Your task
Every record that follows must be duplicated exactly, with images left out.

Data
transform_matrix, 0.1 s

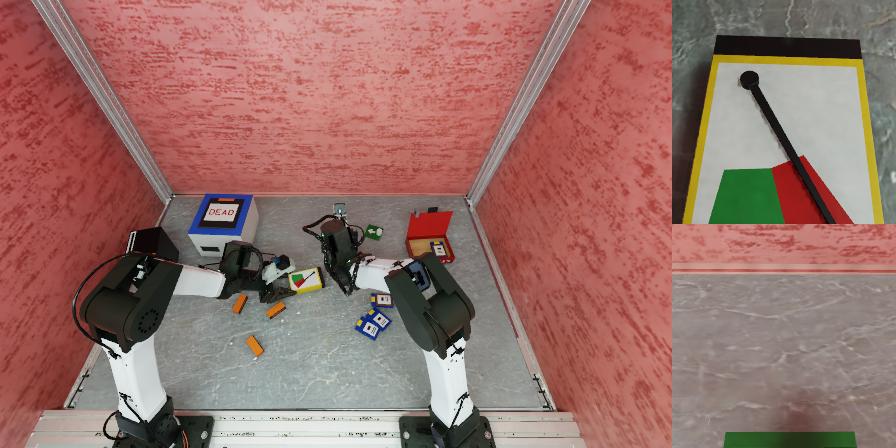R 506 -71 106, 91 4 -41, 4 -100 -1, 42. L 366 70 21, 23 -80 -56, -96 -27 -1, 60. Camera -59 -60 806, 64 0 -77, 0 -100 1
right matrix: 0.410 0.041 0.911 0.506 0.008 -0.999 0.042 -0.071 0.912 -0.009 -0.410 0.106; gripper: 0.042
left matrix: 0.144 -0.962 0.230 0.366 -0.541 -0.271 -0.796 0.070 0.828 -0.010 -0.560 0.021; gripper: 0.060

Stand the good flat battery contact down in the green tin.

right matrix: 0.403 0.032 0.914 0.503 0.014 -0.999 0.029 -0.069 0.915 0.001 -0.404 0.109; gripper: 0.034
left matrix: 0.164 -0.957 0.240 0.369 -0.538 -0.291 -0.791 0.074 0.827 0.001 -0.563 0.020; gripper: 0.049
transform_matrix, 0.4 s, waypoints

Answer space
transform_matrix, 0.1 s

R 506 -71 106, 91 4 -41, 4 -100 -1, 42. L 366 70 21, 23 -80 -56, -96 -27 -1, 60. Camera -59 -60 806, 64 0 -77, 0 -100 1
right matrix: 0.410 0.041 0.911 0.506 0.008 -0.999 0.042 -0.071 0.912 -0.009 -0.410 0.106; gripper: 0.042
left matrix: 0.144 -0.962 0.230 0.366 -0.541 -0.271 -0.796 0.070 0.828 -0.010 -0.560 0.021; gripper: 0.060

Stand the good flat battery contact down in the green tin.

right matrix: 0.403 0.032 0.914 0.503 0.014 -0.999 0.029 -0.069 0.915 0.001 -0.404 0.109; gripper: 0.034
left matrix: 0.164 -0.957 0.240 0.369 -0.538 -0.291 -0.791 0.074 0.827 0.001 -0.563 0.020; gripper: 0.049
transform_matrix, 0.4 s, waypoints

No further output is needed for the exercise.